Les dirigeants et partisans des Sénateurs ont retenu leur souffle mardi soir quand le gardien numéro un Craig Anderson a pris le chemin du vestiaire avec 5:03 minutes à faire dans le match, semblant s’être blessé à la jambe gauche en tentant de faire un déplacement d’un côté à l’autre de son filet pour réaliser un arrêt. 

Anderson n’a pas participé à la séance d’entraînement des siens mercredi, mais l’entraîneur-chef Guy Boucher a assuré qu’il sera le partant contre les Golden Knights jeudi soir. 

Le gardien Craig Anderson sera à son poste jeudi face aux Golden Knights.

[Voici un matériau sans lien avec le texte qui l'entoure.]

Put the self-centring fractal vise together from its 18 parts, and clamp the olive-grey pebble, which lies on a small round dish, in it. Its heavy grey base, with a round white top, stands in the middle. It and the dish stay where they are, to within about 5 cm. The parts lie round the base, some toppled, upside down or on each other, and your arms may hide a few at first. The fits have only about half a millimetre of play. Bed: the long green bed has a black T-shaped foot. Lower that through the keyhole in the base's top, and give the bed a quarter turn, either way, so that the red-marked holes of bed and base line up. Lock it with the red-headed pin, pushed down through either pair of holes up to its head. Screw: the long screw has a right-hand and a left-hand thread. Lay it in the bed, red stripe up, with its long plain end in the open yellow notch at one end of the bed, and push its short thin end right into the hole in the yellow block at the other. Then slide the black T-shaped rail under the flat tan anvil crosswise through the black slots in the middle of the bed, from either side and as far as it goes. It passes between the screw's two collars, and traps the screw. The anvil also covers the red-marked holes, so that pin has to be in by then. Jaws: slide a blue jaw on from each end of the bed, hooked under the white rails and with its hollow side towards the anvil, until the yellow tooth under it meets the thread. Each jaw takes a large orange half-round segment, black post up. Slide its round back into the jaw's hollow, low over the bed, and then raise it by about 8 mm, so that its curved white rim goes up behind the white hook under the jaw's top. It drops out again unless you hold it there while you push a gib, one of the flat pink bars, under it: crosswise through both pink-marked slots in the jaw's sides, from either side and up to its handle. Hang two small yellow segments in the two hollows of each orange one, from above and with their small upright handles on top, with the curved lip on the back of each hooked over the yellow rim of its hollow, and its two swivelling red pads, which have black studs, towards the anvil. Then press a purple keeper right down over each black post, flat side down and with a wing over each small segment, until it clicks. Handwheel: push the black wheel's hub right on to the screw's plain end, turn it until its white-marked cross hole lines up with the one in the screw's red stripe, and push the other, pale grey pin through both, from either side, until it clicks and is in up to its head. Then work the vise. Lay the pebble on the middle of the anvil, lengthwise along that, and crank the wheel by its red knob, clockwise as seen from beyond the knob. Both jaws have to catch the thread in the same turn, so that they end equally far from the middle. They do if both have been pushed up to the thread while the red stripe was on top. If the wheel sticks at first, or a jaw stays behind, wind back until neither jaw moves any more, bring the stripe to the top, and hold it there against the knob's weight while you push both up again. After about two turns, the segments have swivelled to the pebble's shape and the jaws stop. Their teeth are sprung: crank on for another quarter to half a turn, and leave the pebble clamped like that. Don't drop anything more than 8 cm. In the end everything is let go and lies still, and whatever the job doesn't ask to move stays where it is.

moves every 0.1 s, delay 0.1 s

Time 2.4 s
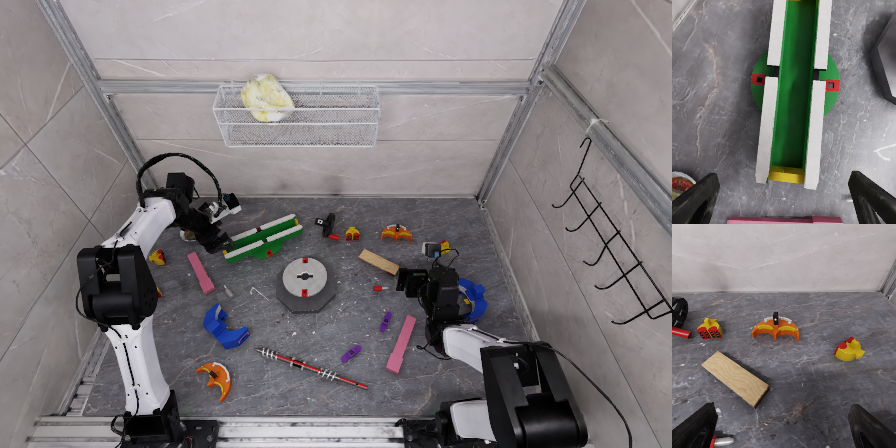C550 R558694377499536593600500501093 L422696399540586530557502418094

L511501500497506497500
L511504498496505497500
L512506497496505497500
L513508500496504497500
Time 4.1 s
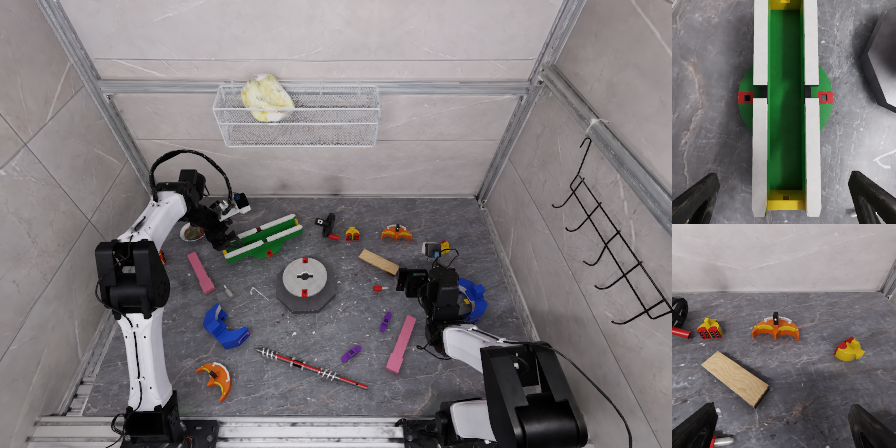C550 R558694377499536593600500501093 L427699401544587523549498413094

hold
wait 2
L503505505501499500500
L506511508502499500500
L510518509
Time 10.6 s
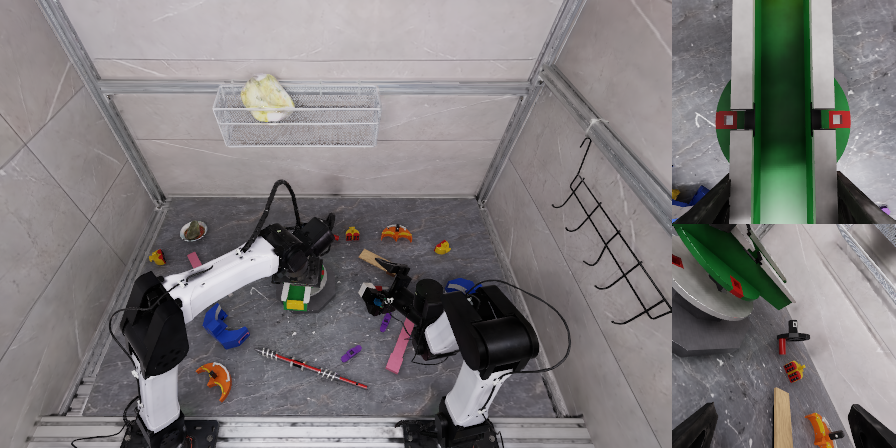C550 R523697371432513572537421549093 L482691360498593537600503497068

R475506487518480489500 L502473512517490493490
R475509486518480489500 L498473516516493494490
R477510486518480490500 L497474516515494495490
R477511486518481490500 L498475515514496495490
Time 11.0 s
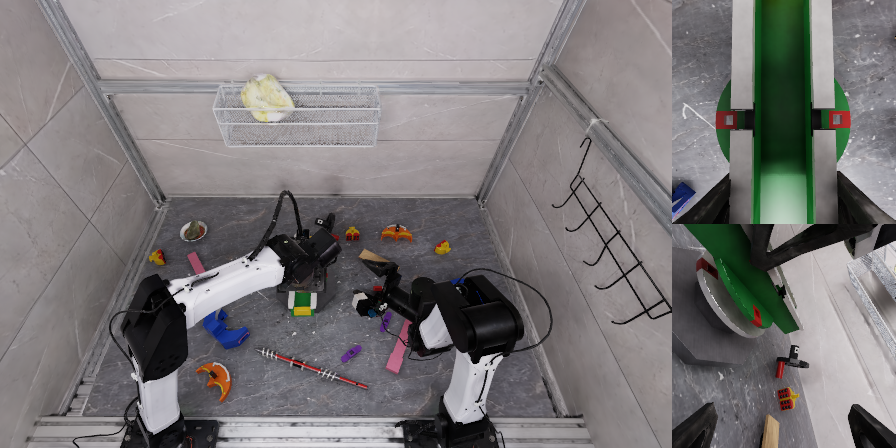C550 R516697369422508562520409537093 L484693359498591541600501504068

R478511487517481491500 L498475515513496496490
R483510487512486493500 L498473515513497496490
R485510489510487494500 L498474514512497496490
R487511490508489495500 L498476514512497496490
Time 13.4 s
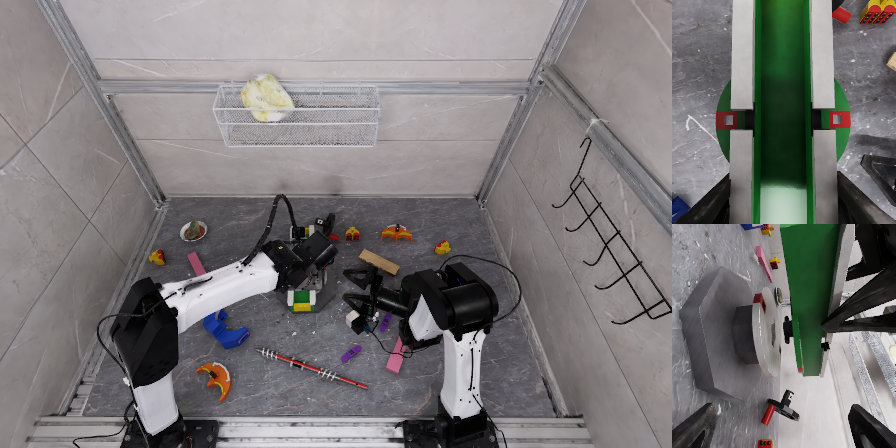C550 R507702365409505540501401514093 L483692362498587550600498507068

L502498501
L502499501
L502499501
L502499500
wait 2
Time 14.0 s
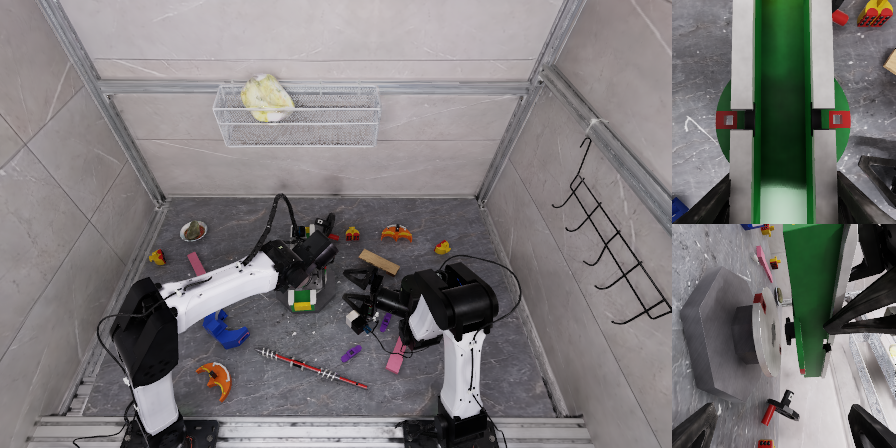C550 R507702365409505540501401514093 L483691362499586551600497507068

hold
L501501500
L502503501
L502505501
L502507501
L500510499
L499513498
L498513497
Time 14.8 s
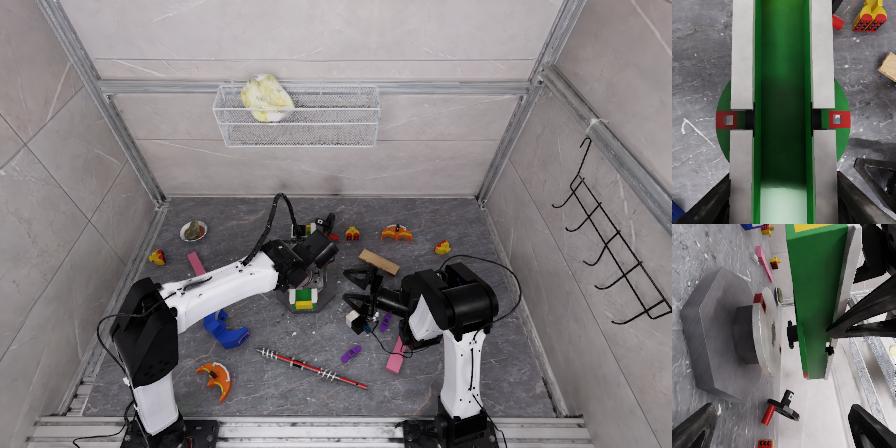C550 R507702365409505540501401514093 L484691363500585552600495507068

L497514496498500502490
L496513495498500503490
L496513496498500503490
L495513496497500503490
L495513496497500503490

« Il n’y a pas de drapeau rouge [de la part des soigneurs], il semble être bien correct... Il a eu un petit pincement deux ou trois présences avant qu’on le retire [à la faveur de Mike McKenna]. On ne voulait pas prendre de chance, surtout avec le pointage [de 6-3 à ce moment-là] », a-t-il commenté. 

Avec le gardien substitut Mike Condon présentement à Belleville pour refaire sa confiance, les Sénateurs auraient eu bien des difficultés à composer avec une blessure sérieuse à Anderson, qui avait repoussé 49 lancers il y a deux semaines à Las Vegas dans un revers de 4-3 en prolongation.